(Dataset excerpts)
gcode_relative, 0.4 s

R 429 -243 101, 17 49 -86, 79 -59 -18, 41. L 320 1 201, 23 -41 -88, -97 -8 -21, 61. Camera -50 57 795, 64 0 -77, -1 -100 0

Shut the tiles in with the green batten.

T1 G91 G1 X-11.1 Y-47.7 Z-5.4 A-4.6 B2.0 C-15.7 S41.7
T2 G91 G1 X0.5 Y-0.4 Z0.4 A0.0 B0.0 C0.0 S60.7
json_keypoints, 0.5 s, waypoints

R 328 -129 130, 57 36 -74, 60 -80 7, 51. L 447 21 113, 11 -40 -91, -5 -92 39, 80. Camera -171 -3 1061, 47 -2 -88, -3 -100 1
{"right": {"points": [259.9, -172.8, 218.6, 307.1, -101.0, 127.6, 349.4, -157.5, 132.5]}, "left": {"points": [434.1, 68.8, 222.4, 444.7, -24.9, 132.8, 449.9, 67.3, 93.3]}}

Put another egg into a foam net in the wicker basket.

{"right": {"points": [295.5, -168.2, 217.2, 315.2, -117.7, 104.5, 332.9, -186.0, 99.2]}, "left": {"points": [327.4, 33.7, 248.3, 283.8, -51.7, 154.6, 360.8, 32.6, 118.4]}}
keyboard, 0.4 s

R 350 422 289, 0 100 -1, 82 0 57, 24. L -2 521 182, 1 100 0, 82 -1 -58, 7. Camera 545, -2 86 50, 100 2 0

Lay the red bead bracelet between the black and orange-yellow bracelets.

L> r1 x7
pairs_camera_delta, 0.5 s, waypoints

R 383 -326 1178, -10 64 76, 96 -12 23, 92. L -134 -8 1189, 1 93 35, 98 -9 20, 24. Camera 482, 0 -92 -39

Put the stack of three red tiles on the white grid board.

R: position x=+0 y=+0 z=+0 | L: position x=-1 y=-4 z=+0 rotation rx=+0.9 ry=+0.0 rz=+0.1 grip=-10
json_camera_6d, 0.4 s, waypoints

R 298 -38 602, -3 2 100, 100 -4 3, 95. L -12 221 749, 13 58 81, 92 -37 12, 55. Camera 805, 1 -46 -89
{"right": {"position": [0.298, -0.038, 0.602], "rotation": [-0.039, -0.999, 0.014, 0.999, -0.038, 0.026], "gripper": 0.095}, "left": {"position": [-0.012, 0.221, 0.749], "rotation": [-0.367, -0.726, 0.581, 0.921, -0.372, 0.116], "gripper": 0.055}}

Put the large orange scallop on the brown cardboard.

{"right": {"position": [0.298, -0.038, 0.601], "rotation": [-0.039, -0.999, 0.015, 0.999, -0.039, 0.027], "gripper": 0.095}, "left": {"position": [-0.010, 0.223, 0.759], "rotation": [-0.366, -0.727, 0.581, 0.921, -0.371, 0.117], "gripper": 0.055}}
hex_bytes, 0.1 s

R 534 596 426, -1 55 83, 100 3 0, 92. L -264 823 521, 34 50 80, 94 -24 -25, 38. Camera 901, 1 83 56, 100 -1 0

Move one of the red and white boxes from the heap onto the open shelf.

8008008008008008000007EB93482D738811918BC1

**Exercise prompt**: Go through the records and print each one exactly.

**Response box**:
gcode_relative, 0.4 s

R 429 -243 101, 17 49 -86, 79 -59 -18, 41. L 320 1 201, 23 -41 -88, -97 -8 -21, 61. Camera -50 57 795, 64 0 -77, -1 -100 0

Shut the tiles in with the green batten.

T1 G91 G1 X-11.1 Y-47.7 Z-5.4 A-4.6 B2.0 C-15.7 S41.7
T2 G91 G1 X0.5 Y-0.4 Z0.4 A0.0 B0.0 C0.0 S60.7
json_keypoints, 0.5 s, waypoints

R 328 -129 130, 57 36 -74, 60 -80 7, 51. L 447 21 113, 11 -40 -91, -5 -92 39, 80. Camera -171 -3 1061, 47 -2 -88, -3 -100 1
{"right": {"points": [259.9, -172.8, 218.6, 307.1, -101.0, 127.6, 349.4, -157.5, 132.5]}, "left": {"points": [434.1, 68.8, 222.4, 444.7, -24.9, 132.8, 449.9, 67.3, 93.3]}}

Put another egg into a foam net in the wicker basket.

{"right": {"points": [295.5, -168.2, 217.2, 315.2, -117.7, 104.5, 332.9, -186.0, 99.2]}, "left": {"points": [327.4, 33.7, 248.3, 283.8, -51.7, 154.6, 360.8, 32.6, 118.4]}}
keyboard, 0.4 s

R 350 422 289, 0 100 -1, 82 0 57, 24. L -2 521 182, 1 100 0, 82 -1 -58, 7. Camera 545, -2 86 50, 100 2 0

Lay the red bead bracelet between the black and orange-yellow bracelets.

L> r1 x7
pairs_camera_delta, 0.5 s, waypoints

R 383 -326 1178, -10 64 76, 96 -12 23, 92. L -134 -8 1189, 1 93 35, 98 -9 20, 24. Camera 482, 0 -92 -39

Put the stack of three red tiles on the white grid board.

R: position x=+0 y=+0 z=+0 | L: position x=-1 y=-4 z=+0 rotation rx=+0.9 ry=+0.0 rz=+0.1 grip=-10
json_camera_6d, 0.4 s, waypoints

R 298 -38 602, -3 2 100, 100 -4 3, 95. L -12 221 749, 13 58 81, 92 -37 12, 55. Camera 805, 1 -46 -89
{"right": {"position": [0.298, -0.038, 0.602], "rotation": [-0.039, -0.999, 0.014, 0.999, -0.038, 0.026], "gripper": 0.095}, "left": {"position": [-0.012, 0.221, 0.749], "rotation": [-0.367, -0.726, 0.581, 0.921, -0.372, 0.116], "gripper": 0.055}}

Put the large orange scallop on the brown cardboard.

{"right": {"position": [0.298, -0.038, 0.601], "rotation": [-0.039, -0.999, 0.015, 0.999, -0.039, 0.027], "gripper": 0.095}, "left": {"position": [-0.010, 0.223, 0.759], "rotation": [-0.366, -0.727, 0.581, 0.921, -0.371, 0.117], "gripper": 0.055}}
hex_bytes, 0.1 s

R 534 596 426, -1 55 83, 100 3 0, 92. L -264 823 521, 34 50 80, 94 -24 -25, 38. Camera 901, 1 83 56, 100 -1 0

Move one of the red and white boxes from the heap onto the open shelf.

8008008008008008000007EB93482D738811918BC1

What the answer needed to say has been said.